Честно, я давно хотел написать книжку о нашей школе. Одно сдерживало: не мог определиться с жанром.
Написать спокойную и красиво читаемую повесть о том, как мы боролись с домашним заданием и пятибалльной оценкой?
Революционную прокламацию в духе парижских санкюлотов II Года Республики (по образованию я историк и писал когда-то диплом о Французской революции): «Граждане учителя! Сорвите пелену с ваших глаз! Свобода – это пустой призрак, до тех пор, пока ученики делают домашнее задание до двух часов ночи.

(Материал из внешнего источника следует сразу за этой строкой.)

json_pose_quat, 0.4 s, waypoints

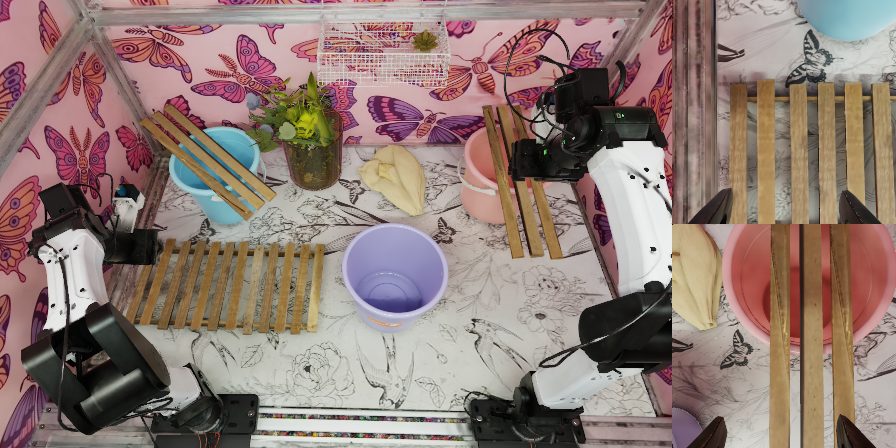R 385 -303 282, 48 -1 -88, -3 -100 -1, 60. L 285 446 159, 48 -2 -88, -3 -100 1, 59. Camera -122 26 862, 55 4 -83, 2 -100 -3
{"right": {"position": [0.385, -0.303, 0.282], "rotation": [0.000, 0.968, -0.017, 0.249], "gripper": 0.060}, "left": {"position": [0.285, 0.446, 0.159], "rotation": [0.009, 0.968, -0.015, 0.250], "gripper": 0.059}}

Пусть гневные крики разъяренных родителей и стоны невыспавшихся детей тронут ваши сердца…»?
Педагогический рецепт: «Ставим песочные часы на три минуты – дети работают в группе; ученик выступает перед камерой в течение двух-двух с половиной минут, соль и перец по вкусу…»?
Вопрос о жанре решился неожиданным и естественным образом.

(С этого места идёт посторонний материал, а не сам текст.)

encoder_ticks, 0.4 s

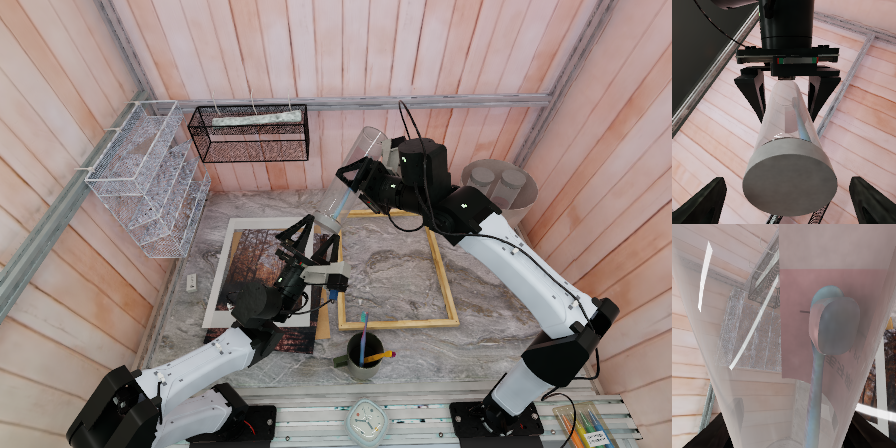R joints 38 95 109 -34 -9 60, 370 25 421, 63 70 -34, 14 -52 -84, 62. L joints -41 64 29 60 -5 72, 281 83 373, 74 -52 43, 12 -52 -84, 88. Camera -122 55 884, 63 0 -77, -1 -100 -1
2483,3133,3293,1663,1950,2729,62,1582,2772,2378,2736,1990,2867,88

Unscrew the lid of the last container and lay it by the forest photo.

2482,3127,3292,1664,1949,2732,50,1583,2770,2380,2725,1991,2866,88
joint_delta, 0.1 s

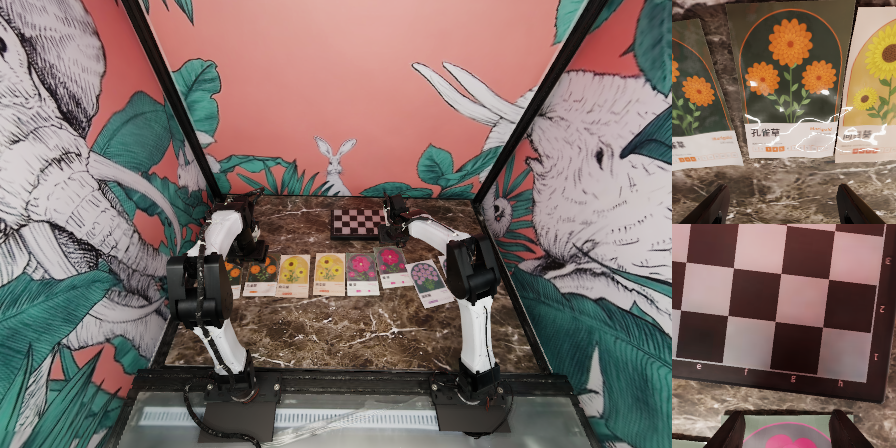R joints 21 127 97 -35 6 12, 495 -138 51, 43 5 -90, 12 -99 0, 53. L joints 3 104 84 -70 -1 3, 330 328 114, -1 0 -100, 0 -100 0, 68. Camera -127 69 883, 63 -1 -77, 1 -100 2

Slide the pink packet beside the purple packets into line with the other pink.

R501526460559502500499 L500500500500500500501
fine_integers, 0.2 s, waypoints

В нашей школе работают замечательные люди – настоящие учителя: любящие детей и мастера своего дела. Это не совсем школьные люди, и большинство из них занимаются именно «своим делом»: биолог – четыре месяца в году отслеживает касаток на Командорских островах, литератор – пишет стихи и поет их под гитару, историк – ездит со студентами Исторического факультета МГУ по деревням Севера и собирает истории о колхозной жизни. И вот, на два-три дня в неделю они появляются в Лицее КОВЧЕГ: увидеться с учениками – радостными от встречи с любимым учителем, и со мной – директором школы – сердитым от того, что опять всё не так…
Ну как можно управлять пятьюдесятью учителями, треть из которых – кандидаты наук, а другая треть – пишут кандидатские?
Вот я и подумал: чем пять раз в неделю говорить одно и то же, напишу один раз письмо и выдам каждому. Тридцать пять писем, по числу учебных недель, подколотые и подшитые, и стали основой этой книги. К этим текстам добавил совсем маленькие и короткие записочки – даже не письма, а просто телеграммы.
Вот жанр этой книги. Не Педагогический трактат Яна Амоса Коменского, не Педагогическая поэма Макаренко и не Педагогическая симфония Амонашвили – а Педагогические письма и телеграммы.
Мне хочется думать, что этом что-то есть. Как в карандашных набросках к картине, которая рисуется годами и занимает собой всю стену Третьяковской галереи, может быть больше искренности и жизни, чем в самой картине.
Как говорит несравнимый Юлий Ким: «Будучи литератором, я время от времени подвергаю свои тексты литературоведческому анализу…». И я подверг свои тексты литературоведческому анализу, чтобы упростить задачу будущим исследователям, понимая, что моя книга, конечно же, со временем станет педагогическим бестселлером.